I'll try again. Is the patch not working because the URI is encoded at the time the Digest response is calculated in the client, therefore it needs to remain encoded when calculating the Digest response in the server?
> Is the patch not working because the URI is encoded at the time the Digest > response is calculated in the client, therefore it needs to remain encoded > when calculating the Digest response in the server? Exactly. If you remove uri = part it have to work. But there is a related issue it's why I'm decoding req_path too. I think how to explain it: 1) Soup Server path is always already unescaped in the request message. 2) Soup URI from soup_message_get_uri (msg) is always unescaped too. 3) But soup_uri_new (uri); is always escaped by default. 1) and 2) could make server handling or forwarding messages for proxies for example. 3) It's okay but it's not always the same escaping/encoding with other clients and platforms.
> 3) But soup_uri_new (uri); is always escaped by default. soup_uri_new() always normalizes the given URI. So when the uri is /Foo/A%20B, once it is made into a SoupURI you'll get "/Foo/A B". So there is no need to decode req_path, I think.
I don't know it needs more info. I just noticed to an example: /Foo/A | B/ - decoded uri /Foo/A%20|%20B/ - from soup_uri_new Firefox /Foo/A%20%7C%20B/ - from Chrome 3 different URIs for 1 thing /Foo/A | B/ And it's just one example
Created attachment 369689 [details] [review] SoupAuthDomainDigest: Fix authentication with encoded uris When the client is using absolute paths for Digest authentication, we need to make sure that the digest uri is not encoded before comparing it to the request uri, as some clients might provide them encoded. Also modify server-auth-test.c to make this problem reproducible and add a couple of test cases to make sure we don't regress.

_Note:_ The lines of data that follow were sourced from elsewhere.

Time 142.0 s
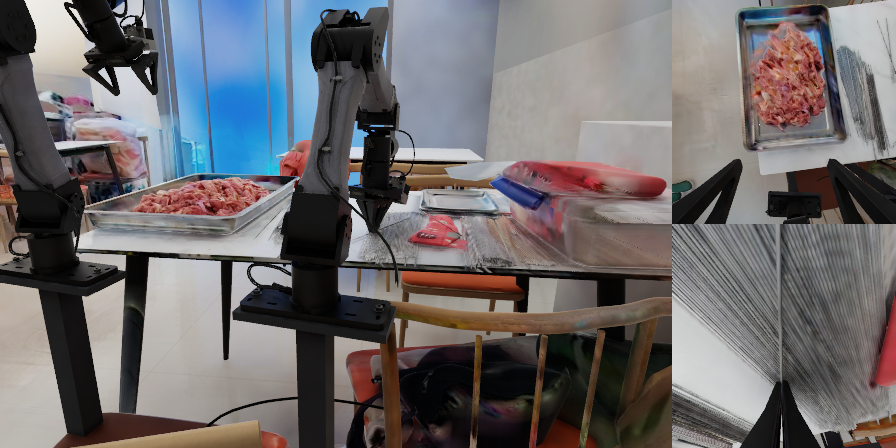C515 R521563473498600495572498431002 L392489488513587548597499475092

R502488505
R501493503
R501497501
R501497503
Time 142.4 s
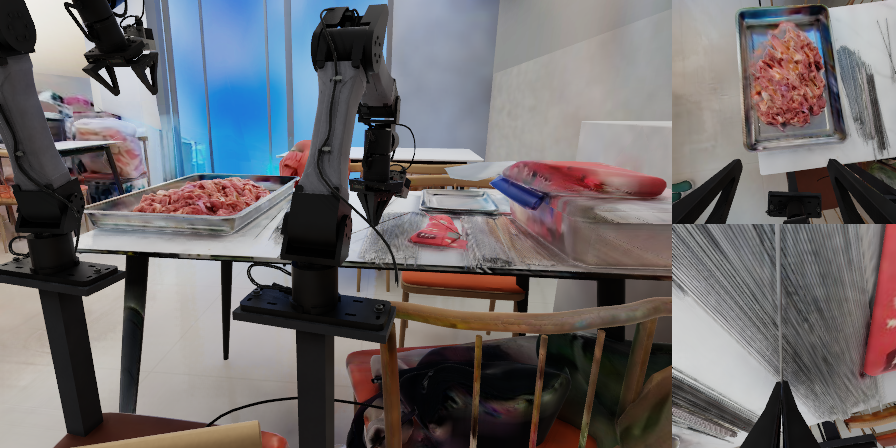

I'm fairly confident that this solves the problem. If you only apply the changes to the test, you will see the failure you reported originally. I'd still like to get someone to review this, Dan, Michael, anyone?
Review of attachment 369689 [details] [review]: Looks sane to me. ::: tests/server-auth-test.c @@ +176,3 @@ + /* 5. Digest auth with a mixture of encoded and decoded URI. See #794208. + */ + do_test (base_uri, "/Digest/A%20|%20B", I guess the | is a character that would normally be encoded? But that's a normal ASCII character... I would also try with a Unicode-only character like ௹.
I added another test case with the character Michael mentioned above and pushed.
Review of attachment 369677 [details] [review]: Thanks for your help with this bug, please let us know if there are still issues.